To assess the role of ROR2 in tumorigenesis, we investigated its effects on cell growth, cell cycle, and apoptosis. Immunostaining showed that ROR2 was located at the cell membrane and less often in cytoplasm in ROR2-transiently transfected cells (Fig. 3a). Colony formation assay showed that ROR2 significantly suppressed tumor cell colony formation (colony numbers down to ~20–40 % of controls) (* p < 0.05) (Fig. 3b), with the WNT5A-ROR2 double-negative cell line KYSE150 had the greatest effect. Soft agar assay also showed that colony numbers were significantly decreased to ~50 % in ROR2-expressing HONE1 and KYSE150 cells, along with reduced colony size (*** p < 0.001) (Fig. 3c). On the contrary, RNAi-mediated knockdown of endogenous ROR2 significantly enhanced the growth of ZR-75-1 and KYSE140 cells by ~30 % (** p < 0.01, *** p < 0.001) (Fig. 3d; Supplementary Fig. S3A). These data suggest that ROR2 does act as a tumor suppressor through inhibiting cell growth of tumor cells.
Fig. 3.
ROR2 inhibits tumor cell growth and induces tumor cell apoptosis. a Immunostaining showed that ROR2 (red) was localized at the cell membrane in ROR2-transfected cells using mouse anti-ROR2 monoclonal antibody. DAPI counterstaining (blue) was used to visualize DNA. Original magnification, ×400. Scale bar 20 μm. b, d Representative colony formation assays. Quantitative analyses of colony numbers are shown as values of mean ± SD (left panel), ROR2 expression was measured by RT-PCR (right panel), *p < 0.05, **p < 0.01. c The effect of ectopic expression of ROR2 on tumor cell growth as measured by soft agar assay. Quantitative analyses of colony numbers are shown as values of mean ± SD. ROR2 expression was measured by Western-blot analysis, ***p < 0.001
Ectopic expression of ROR2 also significantly increased the proportion of G2/M phase cells (* p < 0.05) (Fig. 4a, d), together with upregulated p27 protein level (Fig. 4b), while knockdown of ROR2 by siRNA significantly increased the progression of cell cycle S phase (* p < 0.05) (Fig. 4a). TUNEL staining revealed a significant increase of apoptotic cells in ROR2-expressing MB231 and KYSE150 cells (* p < 0.05) (Fig. 4b, d), as also confirmed by elevated-cleaved caspase 3 and poly (ADP-ribose) polymerase (Fig. 4b). Thus, ROR2 functions as a TSG in tumor cells, irrespective of their WNT5A status.
Fig. 4.
a Effect of ROR2 on cell cycle distribution of tumor cells. Representative cell cycle analysis and summarized flow cytometry data are shown. Results are represented as mean ± SD and based on three independent experiments. *p < 0.05. b TUNEL assay of ROR2 and vector-expressing MB231 tumor cells. *p < 0.05. Western blot showing upregulation of p27, cleaved caspase 3 and cleaved-PARP in ROR2-expressing MB231 and KYSE150 cells. c Migration of ROR2- or empty vector-transfected tumor cells by scratch wound healing assay. Width of remaining open wound measured in relation to time 0 h separation. **p < 0.01, ***p < 0.001. Transwell migration assay of ROR2-expressing tumor cells. Migrated cells at the lower surface of the transwell filter were stained (left panel) and counted (right panel).

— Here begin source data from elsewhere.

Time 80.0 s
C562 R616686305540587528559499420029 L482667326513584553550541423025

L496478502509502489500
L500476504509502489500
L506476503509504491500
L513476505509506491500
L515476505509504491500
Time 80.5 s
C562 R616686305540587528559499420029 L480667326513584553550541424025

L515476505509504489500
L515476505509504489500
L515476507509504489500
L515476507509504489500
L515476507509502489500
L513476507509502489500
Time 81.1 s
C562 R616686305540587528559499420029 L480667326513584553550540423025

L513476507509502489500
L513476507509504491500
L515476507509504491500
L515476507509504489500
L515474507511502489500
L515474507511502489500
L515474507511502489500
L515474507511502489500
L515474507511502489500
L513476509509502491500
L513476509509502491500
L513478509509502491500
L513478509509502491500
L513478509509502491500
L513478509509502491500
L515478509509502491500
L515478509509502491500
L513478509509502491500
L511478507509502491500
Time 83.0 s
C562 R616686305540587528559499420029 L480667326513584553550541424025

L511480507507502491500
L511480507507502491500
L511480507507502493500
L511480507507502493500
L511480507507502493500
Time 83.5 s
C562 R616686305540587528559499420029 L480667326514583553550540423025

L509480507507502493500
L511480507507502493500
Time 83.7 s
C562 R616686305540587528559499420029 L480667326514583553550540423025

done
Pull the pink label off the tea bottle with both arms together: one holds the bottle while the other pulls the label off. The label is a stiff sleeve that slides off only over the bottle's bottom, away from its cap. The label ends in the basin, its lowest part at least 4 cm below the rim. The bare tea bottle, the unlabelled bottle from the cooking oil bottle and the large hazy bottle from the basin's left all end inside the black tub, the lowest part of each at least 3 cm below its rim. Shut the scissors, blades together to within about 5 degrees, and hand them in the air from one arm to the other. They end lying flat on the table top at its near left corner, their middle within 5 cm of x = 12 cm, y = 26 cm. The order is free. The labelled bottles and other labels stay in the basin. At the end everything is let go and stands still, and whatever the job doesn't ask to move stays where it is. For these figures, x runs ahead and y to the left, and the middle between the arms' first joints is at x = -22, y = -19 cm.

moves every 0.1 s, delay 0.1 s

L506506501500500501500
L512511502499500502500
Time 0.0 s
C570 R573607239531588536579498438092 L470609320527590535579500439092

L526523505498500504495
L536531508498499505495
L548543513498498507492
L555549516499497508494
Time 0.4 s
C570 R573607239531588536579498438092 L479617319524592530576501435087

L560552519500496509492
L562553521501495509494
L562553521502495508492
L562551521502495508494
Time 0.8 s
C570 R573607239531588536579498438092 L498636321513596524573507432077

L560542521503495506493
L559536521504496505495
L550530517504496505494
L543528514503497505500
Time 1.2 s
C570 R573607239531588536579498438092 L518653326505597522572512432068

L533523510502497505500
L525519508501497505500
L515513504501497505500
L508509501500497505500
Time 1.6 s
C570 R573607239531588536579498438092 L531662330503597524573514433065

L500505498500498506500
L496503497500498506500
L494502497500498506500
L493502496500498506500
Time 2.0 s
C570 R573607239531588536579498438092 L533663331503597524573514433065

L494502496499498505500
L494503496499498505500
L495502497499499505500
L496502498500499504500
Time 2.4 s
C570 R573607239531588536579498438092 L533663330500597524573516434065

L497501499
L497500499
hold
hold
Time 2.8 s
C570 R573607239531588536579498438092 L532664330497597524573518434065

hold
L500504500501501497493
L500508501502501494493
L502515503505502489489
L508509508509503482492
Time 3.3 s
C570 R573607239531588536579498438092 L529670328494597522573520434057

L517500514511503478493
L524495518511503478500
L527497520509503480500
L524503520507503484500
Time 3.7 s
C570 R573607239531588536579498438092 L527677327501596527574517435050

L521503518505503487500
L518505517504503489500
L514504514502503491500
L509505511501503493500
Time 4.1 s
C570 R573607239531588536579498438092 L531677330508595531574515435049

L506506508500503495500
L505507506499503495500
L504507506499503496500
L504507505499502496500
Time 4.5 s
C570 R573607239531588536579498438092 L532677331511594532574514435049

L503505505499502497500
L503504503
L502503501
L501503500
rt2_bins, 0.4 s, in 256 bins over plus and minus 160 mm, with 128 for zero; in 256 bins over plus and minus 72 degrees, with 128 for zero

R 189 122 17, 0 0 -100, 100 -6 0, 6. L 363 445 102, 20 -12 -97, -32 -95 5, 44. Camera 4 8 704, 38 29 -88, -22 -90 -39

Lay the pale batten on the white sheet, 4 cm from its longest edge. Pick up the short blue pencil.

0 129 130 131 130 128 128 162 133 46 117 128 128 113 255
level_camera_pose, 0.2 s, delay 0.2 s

Original magnification, ×400. ***p < 0.0001. d Effects of cell cycle, apoptosis, and migration on KYSE150 cells treated with or without doxorubicin. *p < 0.05, **p < 0.01, ***p < 0.001
ROR2 inhibits tumor cell migration/invasion and promotes chemosensitivity
We next employed wound-healing and Matrigel assays to assess the effects of ROR2 expression on cell migration and invasion in WNT5A+/ROR2-, WNT5A-/ROR2-, and WNT5A+/ROR2+ cells. Scratch wound-healing assay showed that ROR2 expression significantly inhibited the wound closure of tumor cells (** p < 0.01, *** p < 0.001) (Fig. 4c; Supplementary Fig. S4A). In contrast, ROR2 depletion by pooled shRNA promoted the wound closure of tumor cells (Supplementary Fig. S3B). Matrigel assay revealed a significant suppression of invasion across the Matrigel (by ~90 %) for ROR2-expressing tumor cells (*** p < 0.001) (Fig. 4c), suggesting its anti-metastatic feature.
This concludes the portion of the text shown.